In Be-bop Galula, Wretchard cites an article by Caroline Glick at the Jerusalem Post, which explains how Hezbollah prefers to work through a form of control without governance where it is possible to remain both in power and in opposition:
It only took Hizbullah a week to bring the government of Lebanon to its knees. The Saniora government's decision Wednesday to cancel its decisions to ban Hizbullah's independent communications system and sack Hizbullah's agent from his position as chief of security at Beirut Airport constituted its effective acceptance of Hizbullah's preeminent role in Lebanon.

What is interesting about Hizbullah's successful overthrow of the elected government in Lebanon is that after his forces defeated their foes, Hizbullah chief Hassan Nasrallah ordered his men to retreat to their customary shadows.
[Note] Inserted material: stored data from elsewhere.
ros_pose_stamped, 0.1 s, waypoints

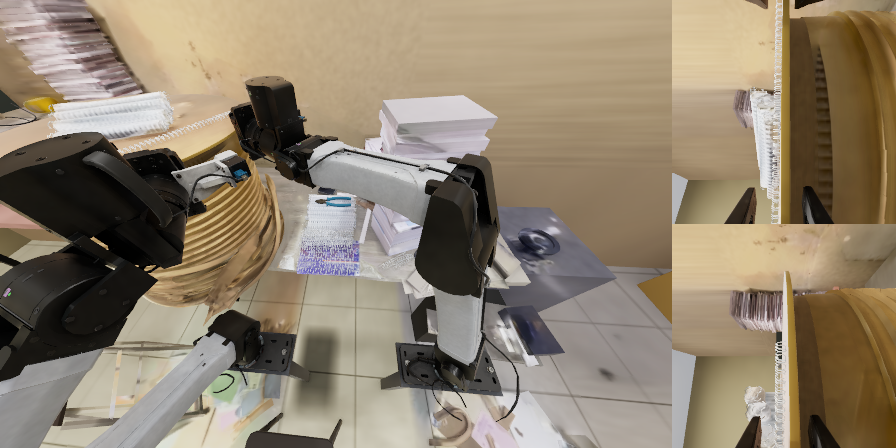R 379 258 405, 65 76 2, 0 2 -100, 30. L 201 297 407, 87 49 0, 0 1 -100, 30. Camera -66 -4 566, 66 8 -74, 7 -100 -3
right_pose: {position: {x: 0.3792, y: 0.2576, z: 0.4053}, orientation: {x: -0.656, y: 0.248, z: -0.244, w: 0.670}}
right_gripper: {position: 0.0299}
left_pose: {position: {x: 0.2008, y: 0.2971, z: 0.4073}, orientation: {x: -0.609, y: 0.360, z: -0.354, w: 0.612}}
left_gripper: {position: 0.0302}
Why didn't Hizbullah just overthrow the government? Understanding why Hizbullah refused to take over Lebanon is key not only for understanding Hizbullah but also for understanding Hamas, Fatah and the insurgency in Iraq.

A compelling answer to this question is found in David Galula's classic work, Counterinsurgency Warfare: Theory and Practice.... As Galula explained, one of the main advantages that insurgents have over the governments they seek to overthrow is their lack of responsibility for governance. Far from seeking to govern the local population, the goal of insurgents is simply to demonstrate through sabotage, terror and guerrilla operations that the government is incapable of keeping order. And it is far easier and cheaper to sow disorder and chaos than to maintain order and secure public safety.

In Hizbullah's case, Nasrallah and his Iranian bosses have no interest in taking on responsibility for Lebanon. They don't want to collect taxes. They don't want to pick up the garbage or build schools and universities.
Wretchard explains that "the goal of seeking power without responsibility isn't confined to insurgents and Galula's theory might just as well have been a critique of the modern media as much as Hezbollah":
A generation of public intellectuals found it was possible to have both a decisive influence over policy yet remain exempt from accountability for its effects. The next time someone asks how it is possible to simultaneously be a rebel and celebrity, a critic of Global Warming and owner of an executive jet, or become a successful hate-America pastor living in a multimillion dollar mansion, refer him to Galula.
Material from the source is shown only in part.